Sirat : la mort, et non le deuil.

Sirat est un film sur la mort.

J’insiste : sur la mort et non pas sur le deuil. Laxe s’intéresse à l’irruption « explosive » de la mort dans sa brutalité la plus totale. Si l’on entend par deuil un état d’esprit qui implique un travail, un long processus d’assimilation de la mort qui, elle, est toujours un évènement soudain, on peut alors s’apercevoir à quel point le film est construit pour éviter cette question. Il ne faut pas concevoir cette stratégie d’évitement comme un défaut, un manque, mais au contraire comme une technique éminemment philosophique, si l’on entend par travail philosophique un effort de délimitation d’un concept.

Sirat est donc un film sur la mort. Si l’on ose affirmer qu’il est l’un des films les plus importants qui aient jamais été réalisés sur ce concept, ce n’est pas un éloge gratuit, chose à laquelle la critique contemporaine est certes accoutumée, c’est un constat. Rarement on aura vu un film frayer son chemin dans l’abstrait, dans l’idée de mort, avec autant d’obstination. Ce qui importe, donc, c’est de voir comment Laxe garde le cap : comment il s’approche de son sujet et fait en sorte qu’il ne se transforme pas en autre chose.

Luis (Sergi Lopez) perd brutalement son fils alors qu’il était parti chercher sa fille : ce que Laxe filme longuement ce n’est pas l’acceptation moralisatrice de cet évènement tragique, c’est l’état de choc prolongé que vit la communauté devant la perte de l’un de ses membres. Laxe fait en sorte de filmer ces moments où, après l’irruption de l’irréparable, la communication n’est plus possible mais où il faut continuer à avancer malgré tout (les quelques plans figurant les deux véhicules en train de rouler dans la nuit, ou Luis marchant dans le désert, n’ont de valeur esthétique que s’ils se trouvent reliés à ce thème-là). Et c’est au moment précis où l’on se dit, en même temps que les personnages, que la danse pourrait servir d’exutoire, pourrait permettre ne serait-ce que d’entamer le travail de deuil - à la manière de ce pèlerinage à la Mecque que Jade (Jade Oukid) observe à la télévision dans l’abri de vendeurs marocains -, qu’une nouvelle mort survient.

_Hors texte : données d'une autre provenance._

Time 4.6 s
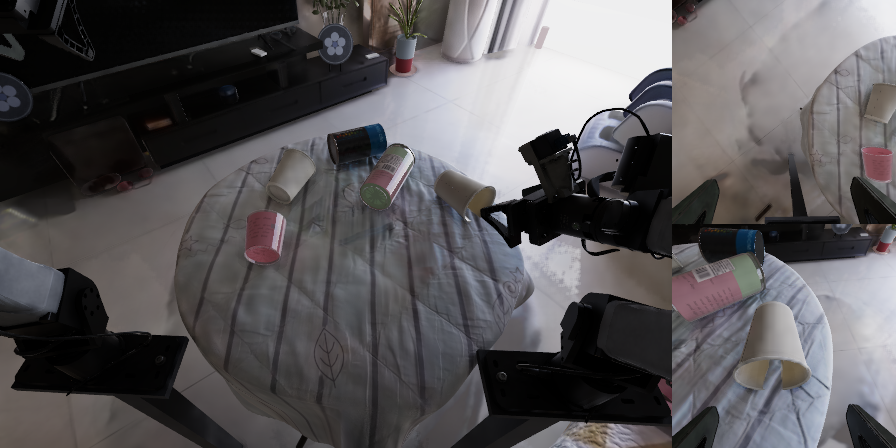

Nulle cruauté dans cette succession de décès mais mise en scène d’une expérience de la limite par la répétition. 

Cette fin de film peut paraître froidement expérimentale, déconnectée d’avec son environnement et d’avec le lourd contexte qu’elle semble maladroitement charrier (une « troisième guerre mondiale » est évoquée à la radio), mais c’est le prix à payer pour obtenir une recherche autour des divers sens à travers lesquels la mort peut se présenter à nous : son imprévisibilité (Jade qui explose alors même qu’elle demandait, en substance, de « faire péter » la musique), son incompréhensibilité (Bigui (Richard Bellamy) qui meurt alors même qu’il avait emprunté le même chemin que Luis), sa fatalité (l’impression de n’avoir que la mort pour horizon), son injustice (seuls trois survivants seront sauvés par le passage d’un train).

Et encore : il fallait qu’une mort, celle d’Esteban (Bruno Núñez), précède la série initiée dans le champ de mine pour introduire cette diversité émotionnelle qui caractérise l’état d’esprit des membres de la communauté. Ce qui donne ces scènes dans lesquelles les personnages tentent une modeste mise en mots de ce qu’il vient de se passer (par le biais, par exemple, de l’évocation des dernières paroles des victimes) ou bien ce plan où Luis regarde ses compagnons se recueillir après la mort d’une partie de leur « seconde famille », l’air d’être enfin uni, par la mort, à ceux avec qui il semblait au départ ne rien partager.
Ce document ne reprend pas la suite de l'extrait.